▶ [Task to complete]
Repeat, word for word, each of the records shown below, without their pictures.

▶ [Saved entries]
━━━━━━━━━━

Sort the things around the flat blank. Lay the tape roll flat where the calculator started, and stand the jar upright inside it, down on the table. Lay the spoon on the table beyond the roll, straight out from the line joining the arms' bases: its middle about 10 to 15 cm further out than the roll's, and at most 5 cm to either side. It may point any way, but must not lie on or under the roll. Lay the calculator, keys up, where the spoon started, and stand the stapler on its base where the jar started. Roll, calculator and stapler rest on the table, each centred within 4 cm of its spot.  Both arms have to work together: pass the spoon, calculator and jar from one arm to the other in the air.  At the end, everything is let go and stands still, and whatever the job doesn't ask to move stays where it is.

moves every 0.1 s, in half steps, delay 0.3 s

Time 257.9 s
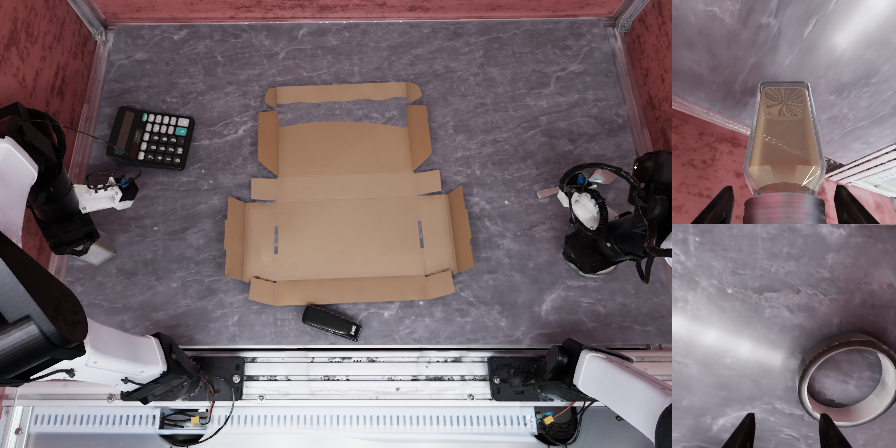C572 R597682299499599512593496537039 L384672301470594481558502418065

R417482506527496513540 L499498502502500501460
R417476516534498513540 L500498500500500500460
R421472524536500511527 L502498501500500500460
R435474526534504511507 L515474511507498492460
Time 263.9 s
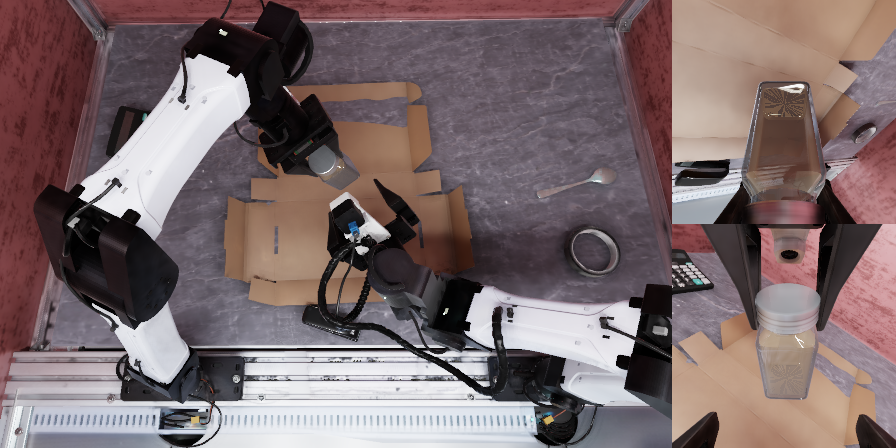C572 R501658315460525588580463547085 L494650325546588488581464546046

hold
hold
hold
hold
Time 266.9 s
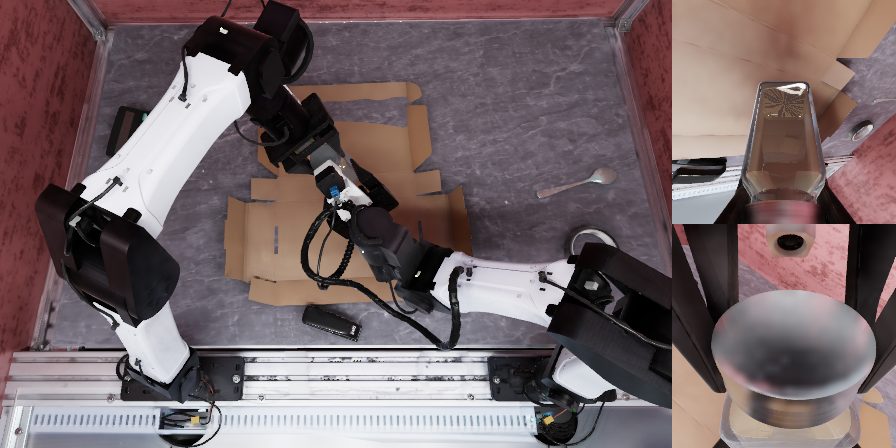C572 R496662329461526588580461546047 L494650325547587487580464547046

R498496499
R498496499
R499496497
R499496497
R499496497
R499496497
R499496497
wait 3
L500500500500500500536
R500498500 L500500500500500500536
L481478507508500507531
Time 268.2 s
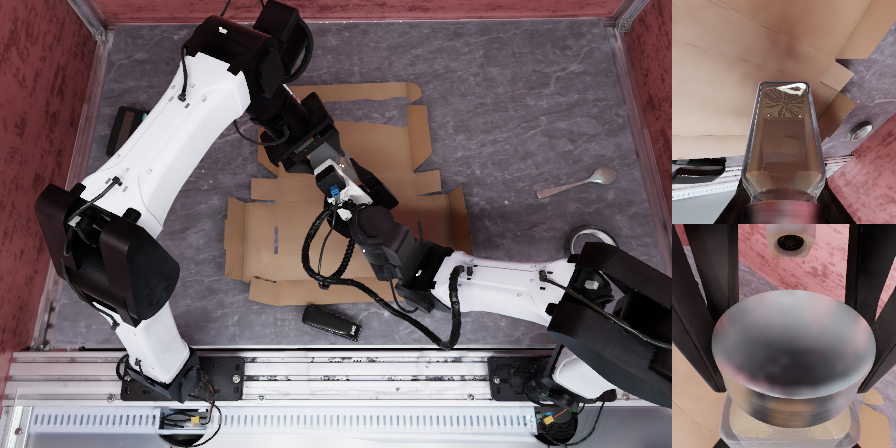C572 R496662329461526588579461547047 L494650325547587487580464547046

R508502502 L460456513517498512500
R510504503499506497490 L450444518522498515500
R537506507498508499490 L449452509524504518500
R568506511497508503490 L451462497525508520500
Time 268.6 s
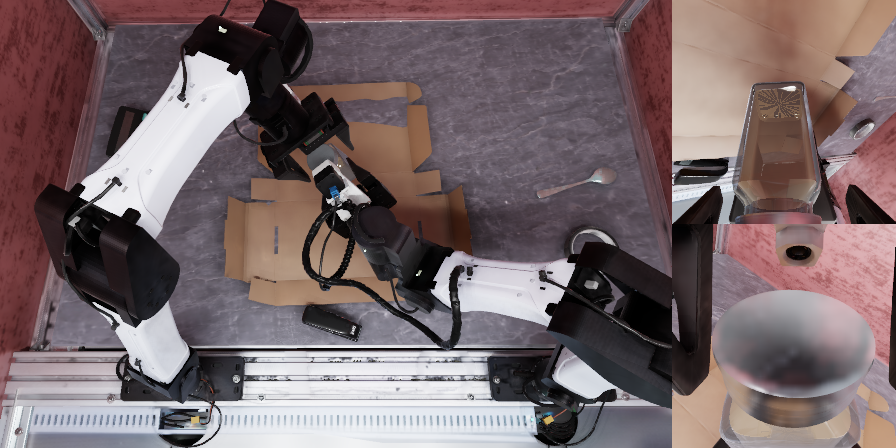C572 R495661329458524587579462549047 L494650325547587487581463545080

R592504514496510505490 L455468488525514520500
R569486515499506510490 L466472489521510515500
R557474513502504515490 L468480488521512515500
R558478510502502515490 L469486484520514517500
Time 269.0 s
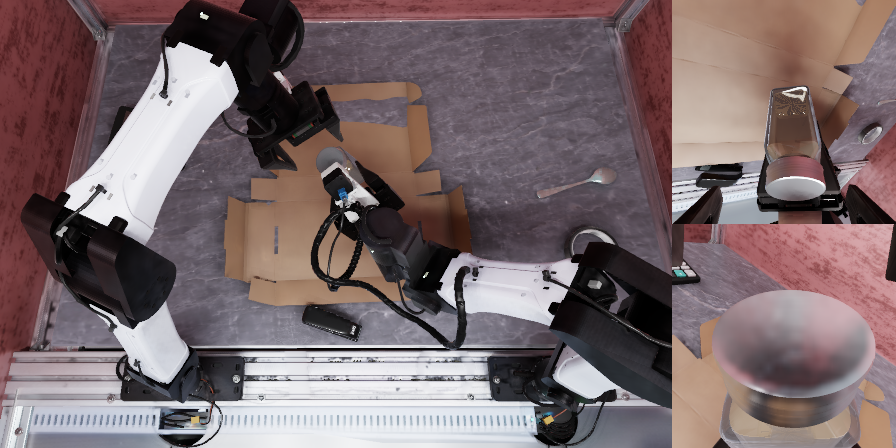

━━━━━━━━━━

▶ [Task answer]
Sort the things around the flat blank. Lay the tape roll flat where the calculator started, and stand the jar upright inside it, down on the table. Lay the spoon on the table beyond the roll, straight out from the line joining the arms' bases: its middle about 10 to 15 cm further out than the roll's, and at most 5 cm to either side. It may point any way, but must not lie on or under the roll. Lay the calculator, keys up, where the spoon started, and stand the stapler on its base where the jar started. Roll, calculator and stapler rest on the table, each centred within 4 cm of its spot.  Both arms have to work together: pass the spoon, calculator and jar from one arm to the other in the air.  At the end, everything is let go and stands still, and whatever the job doesn't ask to move stays where it is.

moves every 0.1 s, in half steps, delay 0.3 s

Time 257.9 s
C572 R597682299499599512593496537039 L384672301470594481558502418065

R417482506527496513540 L499498502502500501460
R417476516534498513540 L500498500500500500460
R421472524536500511527 L502498501500500500460
R435474526534504511507 L515474511507498492460
Time 263.9 s
C572 R501658315460525588580463547085 L494650325546588488581464546046

hold
hold
hold
hold
Time 266.9 s
C572 R496662329461526588580461546047 L494650325547587487580464547046

R498496499
R498496499
R499496497
R499496497
R499496497
R499496497
R499496497
wait 3
L500500500500500500536
R500498500 L500500500500500500536
L481478507508500507531
Time 268.2 s
C572 R496662329461526588579461547047 L494650325547587487580464547046

R508502502 L460456513517498512500
R510504503499506497490 L450444518522498515500
R537506507498508499490 L449452509524504518500
R568506511497508503490 L451462497525508520500
Time 268.6 s
C572 R495661329458524587579462549047 L494650325547587487581463545080

R592504514496510505490 L455468488525514520500
R569486515499506510490 L466472489521510515500
R557474513502504515490 L468480488521512515500
R558478510502502515490 L469486484520514517500
Time 269.0 s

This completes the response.